The following shows a sample run of the BranchDemo program:
Enter argument 1:5
Enter argument 2:10
Argument 1 is less than argument 2
Press Enter to continue …
Figure 6-1 shows the flow of control graphically for this particular run.
Figure 6-1: The path taken by the BranchDemo program when the user enters 5 for the first argument and 10 for the second.
The way the BranchDemo program is written, all three comparisons are performed every time. This is slightly wasteful since the three conditions are mutually exclusive. For example, nOperand1 > nOperand2 can’t possibly be true if nOperand1 < nOperand2 has already been found to be true. Later in this chapter, I show you how to avoid this waste.
Say “No” to “No braces”
Actually the braces are optional. Without braces, only the first expression after the if statement is conditional. However, it’s much too easy to make a mistake this way, as demonstrated in the following snippet:
// Can't have a negative age. If age is less than zero...
if (nAge < 0)
cout << "Age can't be negative; using 0" << endl;
nAge = 0;
// program continues
You may think that if nAge is less than 0, this program snippet outputs a message and resets nAge to zero. In fact, the program sets nAge to zero anyway, no matter what its original value. The preceding snippet is equivalent to the following:
// Can't have a negative age. If age is less than zero...
if (nAge < 0)
{
cout << "Age can't be negative; using 0" << endl;
}
nAge = 0;
// program continues
It’s clear from the comments and the indent that the programmer really meant the following:
// Can't have a negative age. If age is less than zero...
if (nAge < 0)
{
cout << "Age can't be negative; using 0" << endl;
nAge = 0;
}
// program continues
The C++ compiler can’t catch this type of mistake. It’s just safer if you always supply the braces.
C++ treats all white space the same. It ignores the alignment of expressions on the page.
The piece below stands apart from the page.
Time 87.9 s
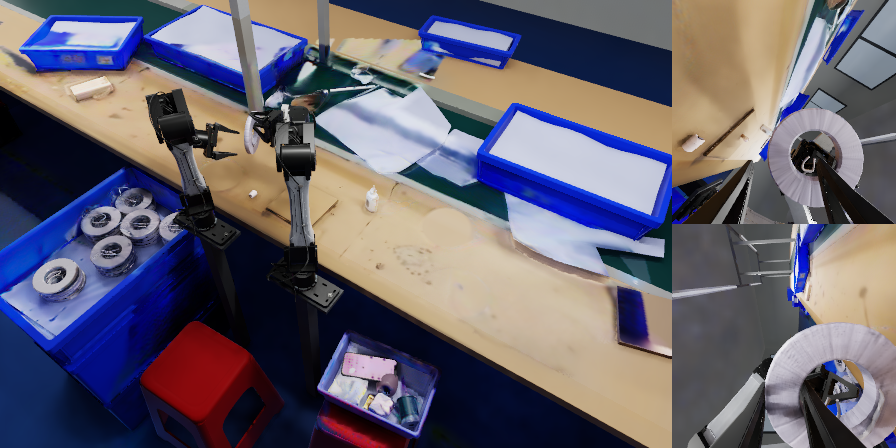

Always use braces to enclose the statements after an if statement, even if there’s only one. You’ll generate a lot fewer errors that way.
What Else Is There?
C++ allows the program to specify a clause after the keyword else that is executed if the conditional expression is false, as in the following example:
if (m > n) // if m is greater than n...
{
// ...then do this stuff;...
}
else // ...otherwise,...
{
// ...do this stuff
}
The else clause must appear immediately after the close brace of the if clause. In use, the else appears as shown in the following snippet:
if (nAge < 0)
{
cout << "Age can't be negative; using 0." << endl;
nAge = 0;
}
else
{
cout << "Age of " << nAge << " entered" << endl;
}
In this case, if nAge is less than zero, the program outputs the message "Age can’t be negative; using 0." and then sets nAge to 0. This corresponds to the flow of control shown in the first image in Figure 6-2. If nAge is not less than zero, the program outputs the message "Age of x entered", where x is the value of nAge. This is shown in the second image in Figure 6-2.
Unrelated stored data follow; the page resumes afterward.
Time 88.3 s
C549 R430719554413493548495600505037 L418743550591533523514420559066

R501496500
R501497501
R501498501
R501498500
Figure 6-2: Flow of control through an if and else for two different values of nAge.
Nesting if Statements
The braces of an if or an else clause can contain another if statement. These are known as nested if statements. The following NestedIf program shows an example of a nested if statement in use.
// NestedIf - demonstrate a nested if statement
//
#include <cstdio>
#include <cstdlib>
#include <iostream>
using namespace std;
int main(int nNumberofArgs, char* pszArgs[])
{
// enter your birth year
int nYear;
cout << "Enter your birth year: ";
cin >> nYear;
// Make determination of century
if (nYear > 2000)
{
cout << "You were born in the 21st century"
<< endl;
}
else
{
cout << "You were born in ";
if (nYear < 1950)
{
cout << "the first half";
}
else
{
cout << "the second half";
}
cout << " of the 20th century"
<< endl;
}
// wait until user is ready before terminating program
// to allow the user to see the program results
cout << "Press Enter to continue..." << endl;
cin.ignore(10, '
'),
cin.get();
return 0;
}
This program starts by asking for the user’s birth year. If the birth year is later than 2000, then the program outputs the string "You were born in the 21st century".
In mathematically accurate terms, the year 2000 belongs to the 20th century, not the 21st.
If the birth year is not greater than 2000, then the program enters the else clause of the outer if statement. This clause starts by outputting the string "You were born in" before comparing the birth year to 1950. If the birth year is less than 1950, then the program adds the first "the first half". If the birth year is not less than 1950, then the else clause of the inner if statement is executed, which tacks on the phrase "the second half". Finally, the program adds the concluding phrase "of the 20th century" to whatever has been output so far.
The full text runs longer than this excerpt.